Below are the guidelines for running the retrieval models.
Run model_inference/run_lexicon.py
for lexicon methods. Consider the following example command for BM25:
python run_lexicon.py --run_id bm25_0.8_1.0_test_llm-w-para \
--index_name bm25_0.8_1.0_test_llm_w_para \
--index_path ./anserini_indicies \
--docs_path ./anserini_docs \
--data_path ./datasets-llm-w-para \
--param_k1 0.8 --param_b 1.0 \
--field text --query text --split test \
--run ./results/BM25-0.8-1.0-trec-baseline/llm-w-para/test.run \
--run_format trec_eval \
To use the LMDirichlet Similarity model, add --param_mu <mu_value>
as a parameter, e.g., --param_mu 1000
.
You can also use TF-IDF, IB Similarity, DFR Similarity, and more by changing the methods in the script.
Run model_inference/run_dense.py
for dense models. Consider the following example command for DistilBERT from the TREC baseline:
python run_dense.py --freeze_base_model \
--run_id baseline_distilbert_test_llm-w-para \
--data_path ./datasets-llm-w-para \
--model_or_checkpoint path/to/the/checkpoint \
--model_dir ./results/distilbert-trec-baseline/llm-w-para \
--embed_size 768 --encode_batch_size 256 \
--query text --device cuda
You can change the model to any dense model supported in SentenceTransformers. You can also use DPR models. Remember to change embed_size
based on the model architecture.
Run llm_queries/rank_with_gpt.py
to generate rankings using GPT models. Input the TREC style queries file and the output file path to save the ranking results. The script will generate ranking results for each query.
For all our experiments, we consistently set temperature
to 0.5 and max_tokens
to 1024. We follow the same prompt used in TREC-ToT baseline. Note that the generated ranking results come with order numbers when using the GPT-3.5 Turbo Instruct model. Apply llm_queries/clean_gpt_ranking.py
to remove the order numbers and save the cleaned ranking results.

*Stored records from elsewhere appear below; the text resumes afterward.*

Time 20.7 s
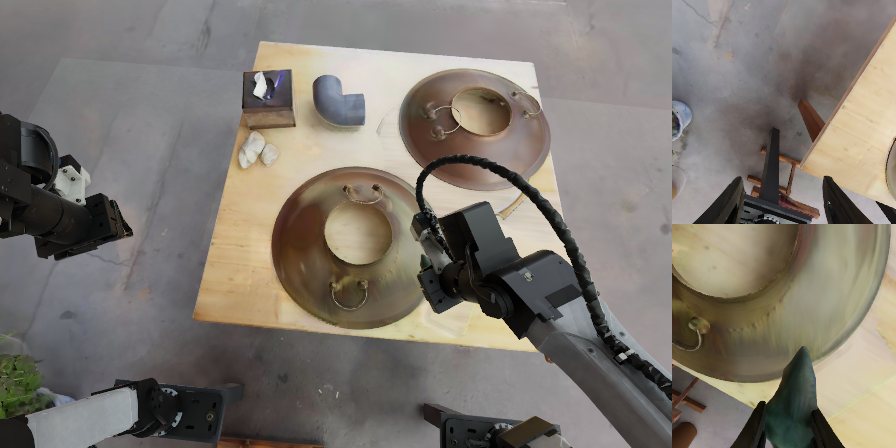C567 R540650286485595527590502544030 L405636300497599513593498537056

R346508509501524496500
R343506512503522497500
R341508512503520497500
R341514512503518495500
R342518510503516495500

After generating the ranking results, you can use model_inference/gpt_post.py
to process the ranking results and generate run files in TREC format. Consider the following example commands:
Matching the names without aliases:
python gpt_post.py \
--run_id gpt_4o_llm_w_paragraph_temp-0.7-no-alias \
--input cleaned_gpt_test_queries_llm_w_paragraph.jsonl \
--split test \
--data_path ./datasets-llm-w-para \
--index_name gpt_4o_turbo_llm_w_paragraph-no-alias \
--index_path ./anserini_indicies \
--docs_path ./anserini_docs \
--run gpt_4o_temp-0.7-no-alias.run \
--run_format trec_eval \
--run_id gpt_4o_temp-0.7-no-alias
Matching the names with aliases, which is expected to perform better than the above:
python gpt_post.py \
--run_id gpt_4o_llm_w_paragraph_temp-0.7-with-alias \
--input llm-w-para-temp-0.7/cleaned_gpt_test_queries_llm_w_paragraph.jsonl \
--split test \
--data_path ./datasets-llm-w-para \
--index_name gpt_4o_turbo_llm_w_paragraph-with-alias \
--index_path ./anserini_indicies \
--docs_path ./anserini_docs \
--run gpt_4o_temp-0.7-with-alias.run \
--run_format trec_eval \
--gather_wikidata_aliases \
--wikidata_cache ./wikidata_cache/
Run analysis/KT_excel.ipynb
to perform Kendall's tau analysis by reading the CSV results.